Амалья, как и следовало ожидать, крутится перед зеркалом в платье из голубого бархата с прелестной вышивкой на поясе, подоле и рукавах и шелковым шейным платком, украшенном мелким бисером. Амалья восхищена собой и своим роскошным платьем — самым роскошным из всех, пожалуй, что здесь находятся. Марта, Камилла и Долли перешёптываются в почти одинаковых бирюзовых атласных платьях — отличают платье лишь вышивка на подоле да разноцветные пояса. Подруга тройняшек с удовольствием любуется на себя в голубом батистовом платье с вышитыми бабочками. Фасоны у всех действительно одинаковые — до размера рукавов-фонариков, длины юбки и количества аксессуаров. И Софика с любопытством оглядывает всех вокруг, пока не замечает Руфину в полосатом коричнево-бежевом платье, должно быть, из камлота, а пояс и шейный платок кажется чрезмерно простыми.

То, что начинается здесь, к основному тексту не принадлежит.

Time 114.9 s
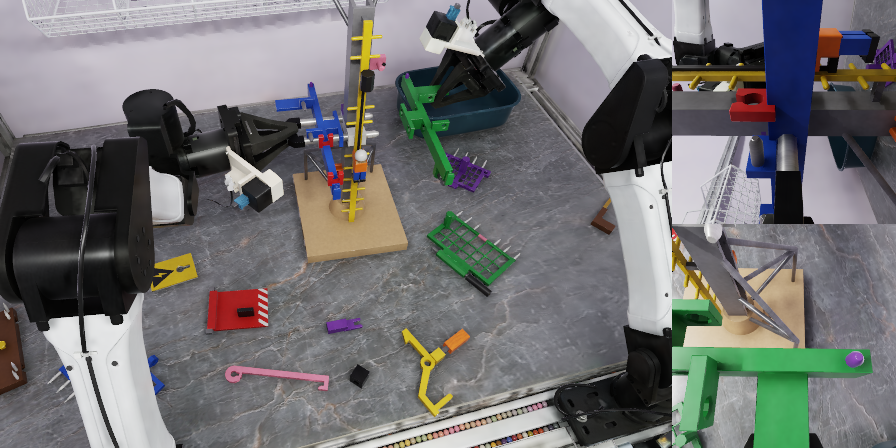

Осознание острой несправедливости происходящего переполняет Софику почти мгновенно — она почти чувствует, как вскипает от праведной ярости кровь в её венах. Она быстрым шагом пересекает зал, почти расталкивая некоторых воспитанниц мачехиной кузины, что находятся у неё на пути, оказываясь рядом с Руфиной, и хватает сестру за руки.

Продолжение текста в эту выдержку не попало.